Chi-square tests Flashcards
Chi-square test of association and goodness of fit, binomial and sign tests
What are hypotheses?
Testable statements (not questions) which predict a relationship between variables Variables need to be named precisely and consistently
What are two assumptions made by parametric tests, and what happens when these are violated?
Assume normal distribution and at least interval level data
Violation leads to erroneous interpretation of data
When would you use a non-parametric test?
When you don’t have a normal distribution, and when you have categorical (nominal/ordinal) data
Why should non-parametric tests be used with care?
Not as powerful as parametric tests and can fail to detect some differences especially when sample size is low. Need to ensure large sample to detect smaller effects and demonstrate significance
What type of test is chi-square? What assumptions are made when using it?
Non-parametric
Categorical data (coded as numbers), frequencies in each category
Assumes categories mutually exclusive and independent i.e. participants must only be in one
Expected frequencies must be >5 in each cell of contingency table
How can the chi-square test of association/independence be used?
To investigate whether two variables are associated e.g. does gender influence smoking frequency?

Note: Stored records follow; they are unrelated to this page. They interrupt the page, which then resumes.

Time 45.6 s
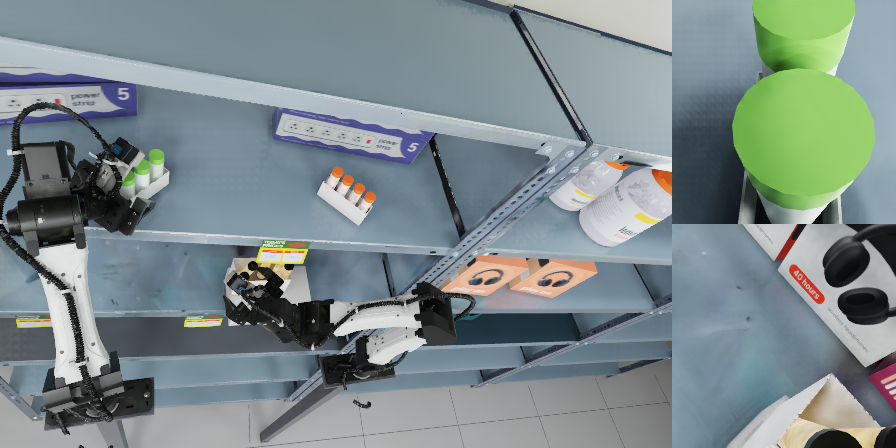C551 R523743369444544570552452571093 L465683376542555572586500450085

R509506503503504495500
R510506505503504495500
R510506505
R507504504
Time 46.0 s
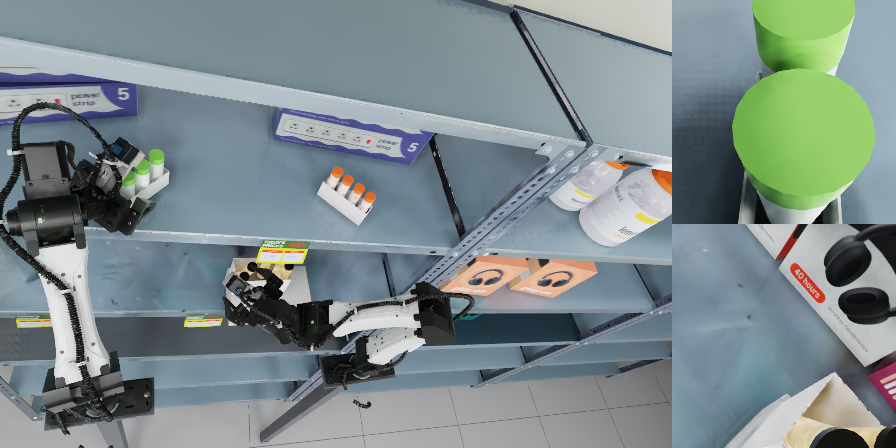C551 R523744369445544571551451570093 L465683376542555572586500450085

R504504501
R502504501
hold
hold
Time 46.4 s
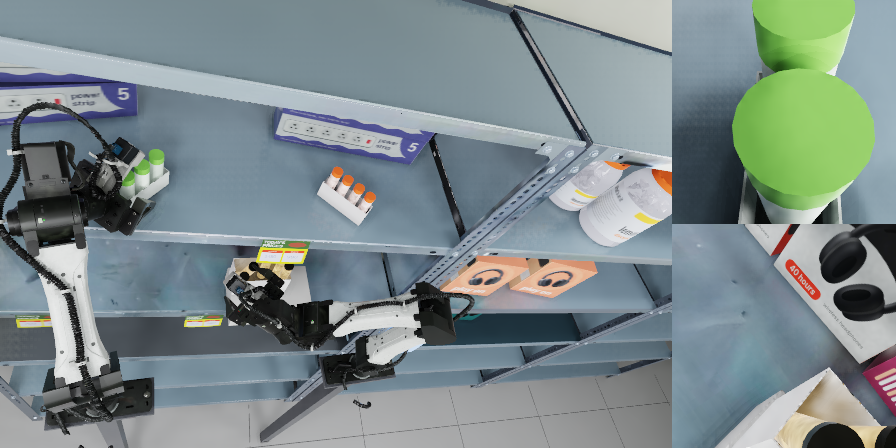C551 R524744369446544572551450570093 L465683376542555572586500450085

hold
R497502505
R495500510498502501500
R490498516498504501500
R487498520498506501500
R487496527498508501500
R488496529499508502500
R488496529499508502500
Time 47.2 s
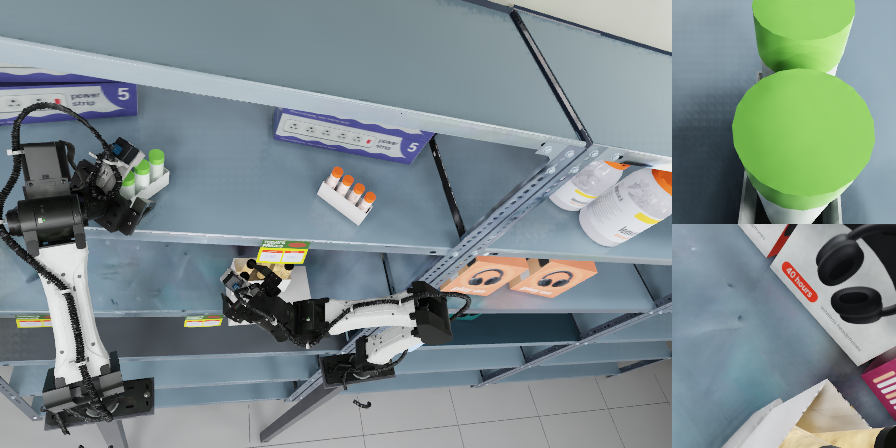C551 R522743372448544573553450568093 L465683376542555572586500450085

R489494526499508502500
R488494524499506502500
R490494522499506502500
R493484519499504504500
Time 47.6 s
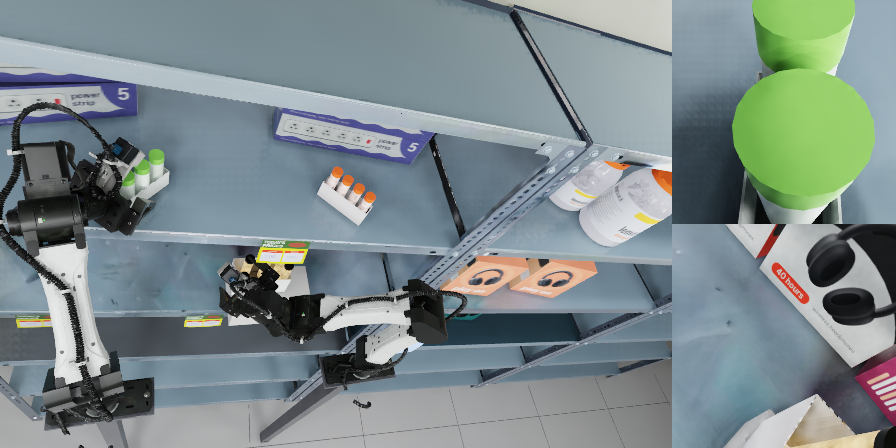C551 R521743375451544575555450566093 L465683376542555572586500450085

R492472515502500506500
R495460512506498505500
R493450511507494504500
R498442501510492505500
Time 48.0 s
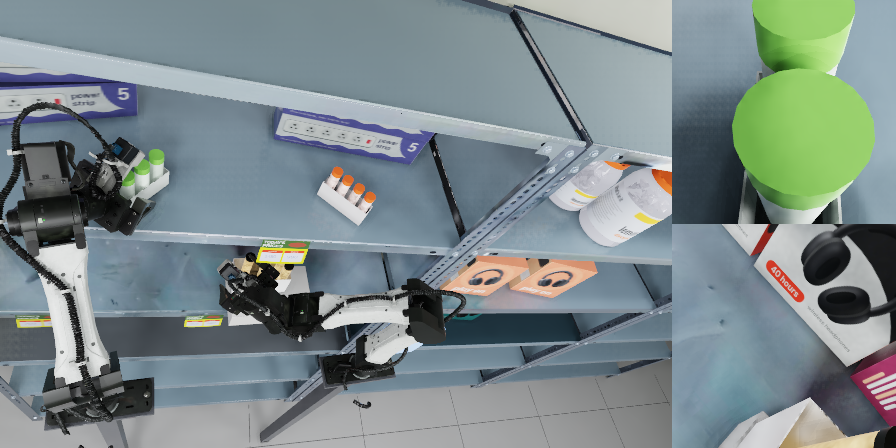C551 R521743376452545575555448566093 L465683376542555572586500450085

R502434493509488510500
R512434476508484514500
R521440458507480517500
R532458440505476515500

Compare observed frequencies to expected frequencies predicted from the null hypothesis
What is the calculation used to find expected frequencies?
Expected frequency = (column frequency total x row frequency total)/total sample size
What is the formula for the chi-square calculation?
chi-square = SUM(((observed frequencies - expected frequencies) squared)/expected frequencies)
A bigger chi-square value represents greater divergence from the null i.e. stronger association
In order to assess significance of our chi-square value we need two things: our degrees of freedom and our alpha value, and we can use these to find the CRITICAL VALUE which our obtained value needs to exceed to be significant. How do you calculate degrees of freedom for association tests?
df = (R-1) x (C-1) where R = rows and C = columns
When would we use the Chi-Square Goodness of Fit test?
On UNRELATED data i.e. where every participant yields data for one single category and we are comparing different levels of ONE VARIABLE
Can be used to compare PROPORTIONS of a population distribution e.g. if there is a gender bias in the computing department
We essentially want to see whether data depart significantly from a theoretical distribution, often one that has more than just two theoretical values i.e. not just 50:50
How do we calculate the goodness of fit?
We once again use observed and expected frequencies - observed is the number of participants measured in individual categories e.g. gender categories, while expected is the frequencies predicted by the null hypothesis (these can vary depending on specific null i.e. are we finding whether the genders are equal, in which case expected would be 50:50, or are we interested in whether the ratio in the one department is representative of the population ratio, in which case we would have to know population proportions and multiply the sample group by those proportions)
What is the Goodness of Fit formula?
Same as for association
Why do we divide by expected frequency?
So chi-square value is not influenced by variation in the size of the expected frequencies
How do we calculate the degrees of freedom for goodness of fit tests?
df = C -1 where C is the number of categories
In a goodness of fit test, what happens if we have more than 2 categories?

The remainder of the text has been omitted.